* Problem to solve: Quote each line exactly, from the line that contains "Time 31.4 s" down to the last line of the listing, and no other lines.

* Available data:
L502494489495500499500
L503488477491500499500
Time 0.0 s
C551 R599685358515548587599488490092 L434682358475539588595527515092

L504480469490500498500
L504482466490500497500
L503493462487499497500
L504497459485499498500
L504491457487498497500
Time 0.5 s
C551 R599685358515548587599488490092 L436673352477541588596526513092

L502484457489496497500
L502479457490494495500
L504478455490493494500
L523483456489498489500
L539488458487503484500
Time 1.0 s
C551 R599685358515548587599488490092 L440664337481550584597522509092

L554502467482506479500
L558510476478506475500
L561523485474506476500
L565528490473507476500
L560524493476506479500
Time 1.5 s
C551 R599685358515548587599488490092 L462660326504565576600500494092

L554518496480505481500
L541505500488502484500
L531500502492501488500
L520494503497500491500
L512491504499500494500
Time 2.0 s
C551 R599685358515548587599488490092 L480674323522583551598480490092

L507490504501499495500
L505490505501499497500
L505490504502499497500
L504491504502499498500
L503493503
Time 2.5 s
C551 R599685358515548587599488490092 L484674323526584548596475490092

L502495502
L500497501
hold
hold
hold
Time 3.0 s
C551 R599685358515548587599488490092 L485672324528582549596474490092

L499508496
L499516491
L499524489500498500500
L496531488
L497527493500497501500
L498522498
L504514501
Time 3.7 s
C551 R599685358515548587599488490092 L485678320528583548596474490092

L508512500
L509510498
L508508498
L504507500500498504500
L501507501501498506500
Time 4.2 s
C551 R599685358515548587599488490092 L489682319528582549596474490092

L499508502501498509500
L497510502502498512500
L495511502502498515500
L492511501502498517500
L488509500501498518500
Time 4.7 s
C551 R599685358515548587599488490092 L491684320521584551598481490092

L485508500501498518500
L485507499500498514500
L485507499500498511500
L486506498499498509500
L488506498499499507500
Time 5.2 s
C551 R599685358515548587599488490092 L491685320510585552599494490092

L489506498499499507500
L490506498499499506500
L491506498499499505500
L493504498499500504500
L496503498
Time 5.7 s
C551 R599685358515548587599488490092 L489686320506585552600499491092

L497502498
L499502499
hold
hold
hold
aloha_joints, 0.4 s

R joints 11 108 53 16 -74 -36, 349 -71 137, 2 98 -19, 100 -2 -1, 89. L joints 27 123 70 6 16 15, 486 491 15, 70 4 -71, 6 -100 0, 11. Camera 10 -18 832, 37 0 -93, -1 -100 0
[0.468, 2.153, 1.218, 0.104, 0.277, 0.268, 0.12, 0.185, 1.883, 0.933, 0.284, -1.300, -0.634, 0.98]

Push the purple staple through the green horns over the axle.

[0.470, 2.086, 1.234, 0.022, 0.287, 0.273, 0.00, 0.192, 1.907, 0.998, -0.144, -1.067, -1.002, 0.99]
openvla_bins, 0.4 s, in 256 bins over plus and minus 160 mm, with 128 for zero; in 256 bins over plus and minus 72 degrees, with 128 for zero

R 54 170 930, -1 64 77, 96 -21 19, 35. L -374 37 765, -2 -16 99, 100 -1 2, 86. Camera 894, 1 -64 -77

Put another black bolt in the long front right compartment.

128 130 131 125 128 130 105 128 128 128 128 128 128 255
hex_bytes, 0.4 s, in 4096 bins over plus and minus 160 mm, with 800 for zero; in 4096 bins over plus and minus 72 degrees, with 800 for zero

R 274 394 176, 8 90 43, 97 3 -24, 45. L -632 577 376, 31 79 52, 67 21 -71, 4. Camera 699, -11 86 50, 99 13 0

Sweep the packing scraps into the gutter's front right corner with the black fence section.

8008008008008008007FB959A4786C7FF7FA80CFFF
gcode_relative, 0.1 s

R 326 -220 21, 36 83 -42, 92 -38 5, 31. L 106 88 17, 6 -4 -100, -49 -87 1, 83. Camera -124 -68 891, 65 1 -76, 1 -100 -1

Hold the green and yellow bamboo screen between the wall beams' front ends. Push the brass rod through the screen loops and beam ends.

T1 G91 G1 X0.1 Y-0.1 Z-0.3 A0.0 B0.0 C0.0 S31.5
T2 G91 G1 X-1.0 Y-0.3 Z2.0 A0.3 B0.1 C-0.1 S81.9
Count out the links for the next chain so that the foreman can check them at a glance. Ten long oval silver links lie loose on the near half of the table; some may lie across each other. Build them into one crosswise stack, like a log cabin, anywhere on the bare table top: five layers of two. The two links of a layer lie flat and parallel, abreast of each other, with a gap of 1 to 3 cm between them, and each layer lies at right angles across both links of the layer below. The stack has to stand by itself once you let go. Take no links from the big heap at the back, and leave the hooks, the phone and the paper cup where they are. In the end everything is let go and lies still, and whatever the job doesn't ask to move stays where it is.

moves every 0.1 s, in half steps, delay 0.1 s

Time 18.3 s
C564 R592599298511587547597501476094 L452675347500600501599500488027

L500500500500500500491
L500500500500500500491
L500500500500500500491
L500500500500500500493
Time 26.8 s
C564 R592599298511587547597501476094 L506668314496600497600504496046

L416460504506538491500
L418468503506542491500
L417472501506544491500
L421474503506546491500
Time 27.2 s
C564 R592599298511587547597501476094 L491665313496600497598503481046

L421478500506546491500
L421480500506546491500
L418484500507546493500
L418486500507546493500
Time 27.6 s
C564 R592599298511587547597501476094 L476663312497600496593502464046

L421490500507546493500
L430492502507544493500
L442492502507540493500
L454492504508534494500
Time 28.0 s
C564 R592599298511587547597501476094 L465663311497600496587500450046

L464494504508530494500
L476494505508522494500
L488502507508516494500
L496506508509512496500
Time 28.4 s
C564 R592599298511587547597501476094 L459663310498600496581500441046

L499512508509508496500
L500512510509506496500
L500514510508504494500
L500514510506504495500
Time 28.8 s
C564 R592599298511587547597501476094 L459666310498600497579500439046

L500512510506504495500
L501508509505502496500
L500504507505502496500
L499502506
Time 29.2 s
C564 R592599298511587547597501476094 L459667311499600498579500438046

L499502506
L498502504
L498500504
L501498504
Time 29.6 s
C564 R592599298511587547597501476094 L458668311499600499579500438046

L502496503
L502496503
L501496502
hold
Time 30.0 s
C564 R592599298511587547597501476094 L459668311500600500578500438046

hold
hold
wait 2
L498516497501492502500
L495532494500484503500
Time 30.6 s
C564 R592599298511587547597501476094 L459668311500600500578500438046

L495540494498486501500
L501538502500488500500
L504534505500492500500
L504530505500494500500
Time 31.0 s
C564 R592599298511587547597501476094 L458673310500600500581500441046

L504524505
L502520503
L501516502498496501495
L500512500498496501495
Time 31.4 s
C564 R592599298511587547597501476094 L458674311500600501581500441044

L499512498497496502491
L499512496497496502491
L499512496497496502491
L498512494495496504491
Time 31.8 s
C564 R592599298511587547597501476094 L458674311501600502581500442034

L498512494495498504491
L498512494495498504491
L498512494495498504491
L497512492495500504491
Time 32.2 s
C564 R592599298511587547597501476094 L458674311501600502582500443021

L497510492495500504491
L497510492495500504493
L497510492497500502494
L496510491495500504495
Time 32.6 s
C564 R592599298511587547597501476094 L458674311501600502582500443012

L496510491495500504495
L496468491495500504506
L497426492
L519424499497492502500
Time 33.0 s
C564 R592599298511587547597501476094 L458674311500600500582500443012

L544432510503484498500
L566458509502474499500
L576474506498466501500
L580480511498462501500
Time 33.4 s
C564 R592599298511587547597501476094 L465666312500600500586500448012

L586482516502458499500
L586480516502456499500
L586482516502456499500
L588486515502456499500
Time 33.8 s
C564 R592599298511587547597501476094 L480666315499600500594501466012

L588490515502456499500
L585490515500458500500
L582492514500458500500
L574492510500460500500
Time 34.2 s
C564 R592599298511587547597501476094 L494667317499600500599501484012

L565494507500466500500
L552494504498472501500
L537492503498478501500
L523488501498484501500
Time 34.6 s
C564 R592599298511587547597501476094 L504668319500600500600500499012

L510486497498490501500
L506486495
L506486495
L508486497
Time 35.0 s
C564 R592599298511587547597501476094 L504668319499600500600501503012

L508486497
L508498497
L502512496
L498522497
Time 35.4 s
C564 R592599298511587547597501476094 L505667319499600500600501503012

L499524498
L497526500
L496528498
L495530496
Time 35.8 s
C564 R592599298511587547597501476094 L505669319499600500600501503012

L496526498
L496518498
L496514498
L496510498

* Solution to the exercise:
Time 31.4 s
C564 R592599298511587547597501476094 L458674311500600501581500441044

L499512498497496502491
L499512496497496502491
L499512496497496502491
L498512494495496504491
Time 31.8 s
C564 R592599298511587547597501476094 L458674311501600502581500442034

L498512494495498504491
L498512494495498504491
L498512494495498504491
L497512492495500504491
Time 32.2 s
C564 R592599298511587547597501476094 L458674311501600502582500443021

L497510492495500504491
L497510492495500504493
L497510492497500502494
L496510491495500504495
Time 32.6 s
C564 R592599298511587547597501476094 L458674311501600502582500443012

L496510491495500504495
L496468491495500504506
L497426492
L519424499497492502500
Time 33.0 s
C564 R592599298511587547597501476094 L458674311500600500582500443012

L544432510503484498500
L566458509502474499500
L576474506498466501500
L580480511498462501500
Time 33.4 s
C564 R592599298511587547597501476094 L465666312500600500586500448012

L586482516502458499500
L586480516502456499500
L586482516502456499500
L588486515502456499500
Time 33.8 s
C564 R592599298511587547597501476094 L480666315499600500594501466012

L588490515502456499500
L585490515500458500500
L582492514500458500500
L574492510500460500500
Time 34.2 s
C564 R592599298511587547597501476094 L494667317499600500599501484012

L565494507500466500500
L552494504498472501500
L537492503498478501500
L523488501498484501500
Time 34.6 s
C564 R592599298511587547597501476094 L504668319500600500600500499012

L510486497498490501500
L506486495
L506486495
L508486497
Time 35.0 s
C564 R592599298511587547597501476094 L504668319499600500600501503012

L508486497
L508498497
L502512496
L498522497
Time 35.4 s
C564 R592599298511587547597501476094 L505667319499600500600501503012

L499524498
L497526500
L496528498
L495530496
Time 35.8 s
C564 R592599298511587547597501476094 L505669319499600500600501503012

L496526498
L496518498
L496514498
L496510498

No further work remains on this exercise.